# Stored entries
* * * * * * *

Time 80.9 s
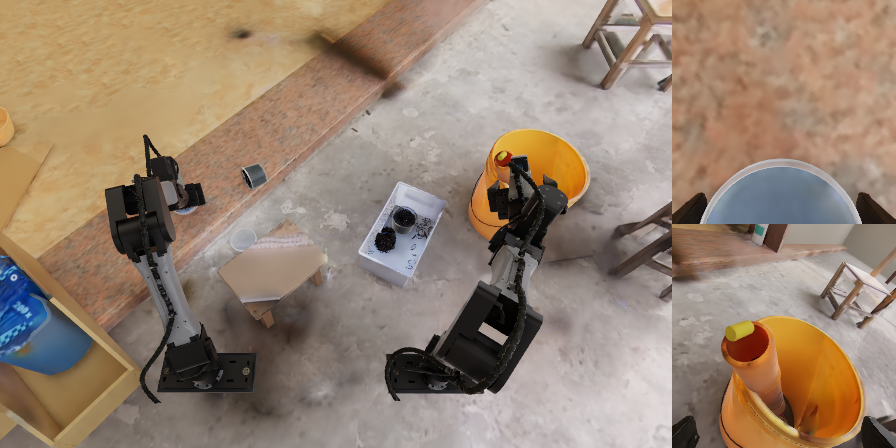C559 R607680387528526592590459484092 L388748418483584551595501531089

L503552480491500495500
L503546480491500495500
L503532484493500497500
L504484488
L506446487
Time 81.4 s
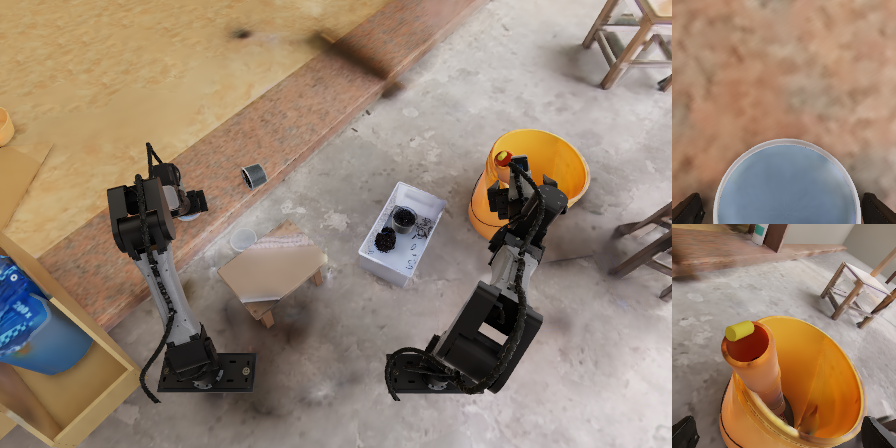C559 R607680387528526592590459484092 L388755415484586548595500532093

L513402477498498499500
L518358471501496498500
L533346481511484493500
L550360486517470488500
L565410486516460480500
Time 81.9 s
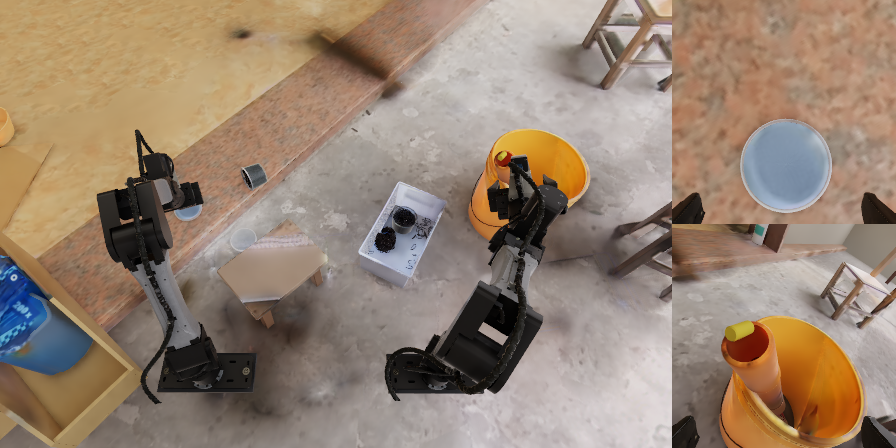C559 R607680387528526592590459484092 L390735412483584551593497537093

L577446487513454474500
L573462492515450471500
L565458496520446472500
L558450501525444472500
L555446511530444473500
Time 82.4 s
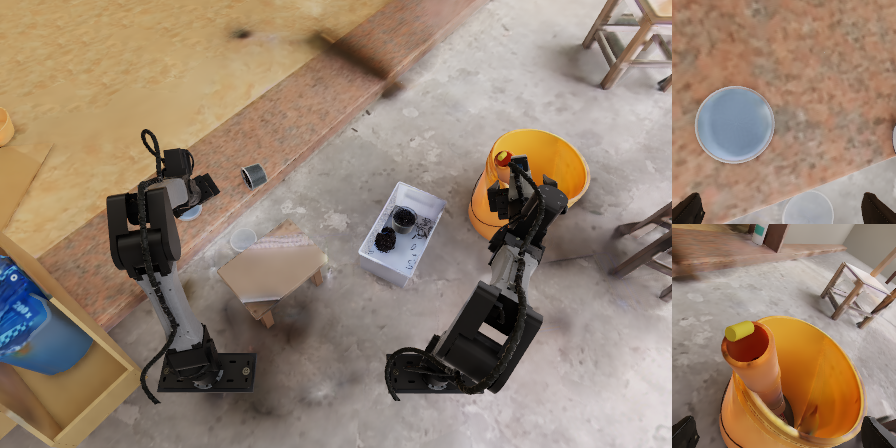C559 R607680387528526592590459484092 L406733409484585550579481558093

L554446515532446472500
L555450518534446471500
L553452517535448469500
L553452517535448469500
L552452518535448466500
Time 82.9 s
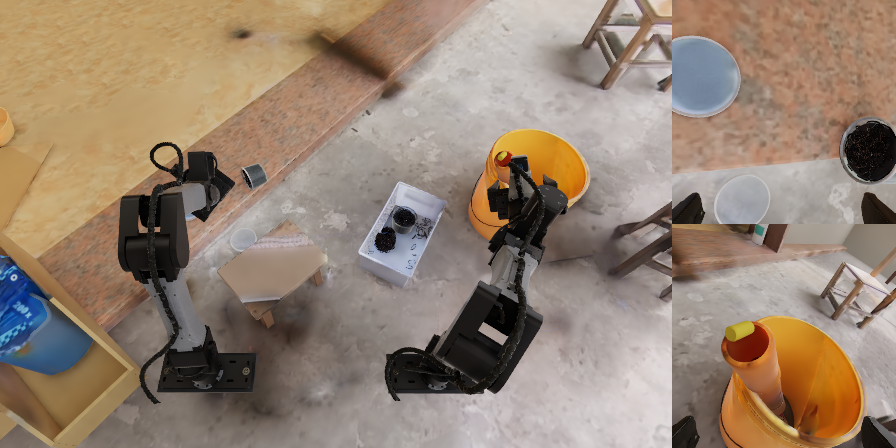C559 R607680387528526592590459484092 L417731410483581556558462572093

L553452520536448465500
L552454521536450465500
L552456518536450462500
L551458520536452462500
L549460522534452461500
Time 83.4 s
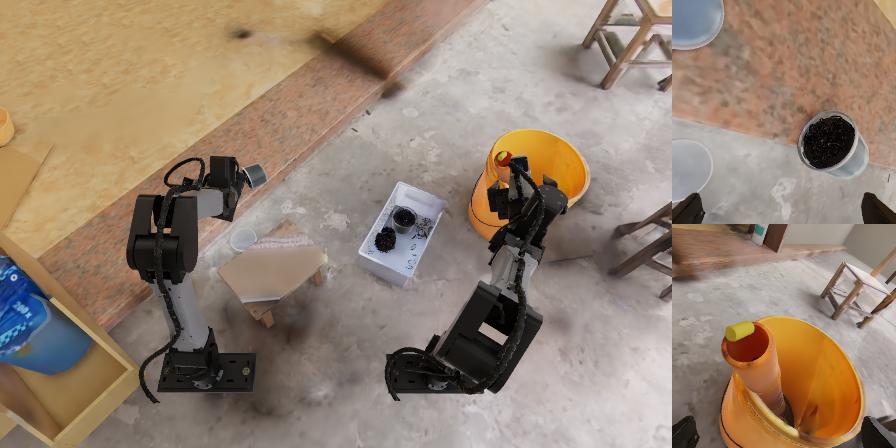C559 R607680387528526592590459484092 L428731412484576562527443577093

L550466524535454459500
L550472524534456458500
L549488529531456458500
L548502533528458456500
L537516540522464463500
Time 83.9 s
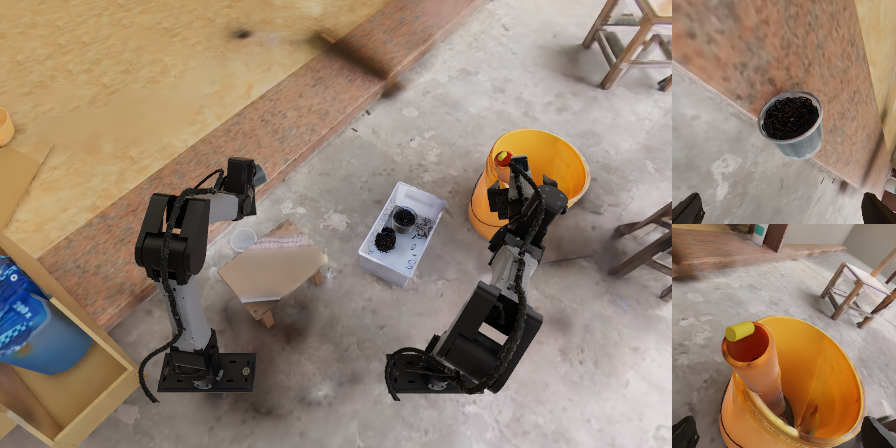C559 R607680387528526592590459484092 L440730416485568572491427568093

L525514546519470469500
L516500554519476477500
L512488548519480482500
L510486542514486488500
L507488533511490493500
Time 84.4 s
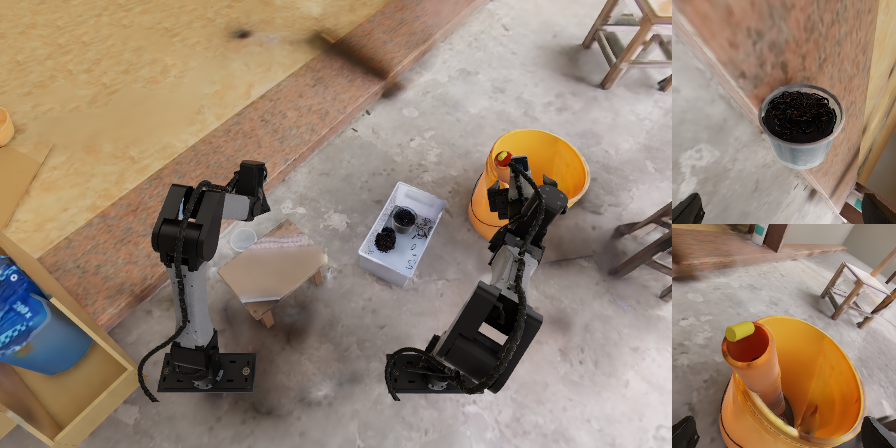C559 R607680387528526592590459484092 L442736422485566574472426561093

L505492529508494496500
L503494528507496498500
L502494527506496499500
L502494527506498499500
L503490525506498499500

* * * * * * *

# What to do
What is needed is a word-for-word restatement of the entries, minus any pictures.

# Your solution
Time 80.9 s
C559 R607680387528526592590459484092 L388748418483584551595501531089

L503552480491500495500
L503546480491500495500
L503532484493500497500
L504484488
L506446487
Time 81.4 s
C559 R607680387528526592590459484092 L388755415484586548595500532093

L513402477498498499500
L518358471501496498500
L533346481511484493500
L550360486517470488500
L565410486516460480500
Time 81.9 s
C559 R607680387528526592590459484092 L390735412483584551593497537093

L577446487513454474500
L573462492515450471500
L565458496520446472500
L558450501525444472500
L555446511530444473500
Time 82.4 s
C559 R607680387528526592590459484092 L406733409484585550579481558093

L554446515532446472500
L555450518534446471500
L553452517535448469500
L553452517535448469500
L552452518535448466500
Time 82.9 s
C559 R607680387528526592590459484092 L417731410483581556558462572093

L553452520536448465500
L552454521536450465500
L552456518536450462500
L551458520536452462500
L549460522534452461500
Time 83.4 s
C559 R607680387528526592590459484092 L428731412484576562527443577093

L550466524535454459500
L550472524534456458500
L549488529531456458500
L548502533528458456500
L537516540522464463500
Time 83.9 s
C559 R607680387528526592590459484092 L440730416485568572491427568093

L525514546519470469500
L516500554519476477500
L512488548519480482500
L510486542514486488500
L507488533511490493500
Time 84.4 s
C559 R607680387528526592590459484092 L442736422485566574472426561093

L505492529508494496500
L503494528507496498500
L502494527506496499500
L502494527506498499500
L503490525506498499500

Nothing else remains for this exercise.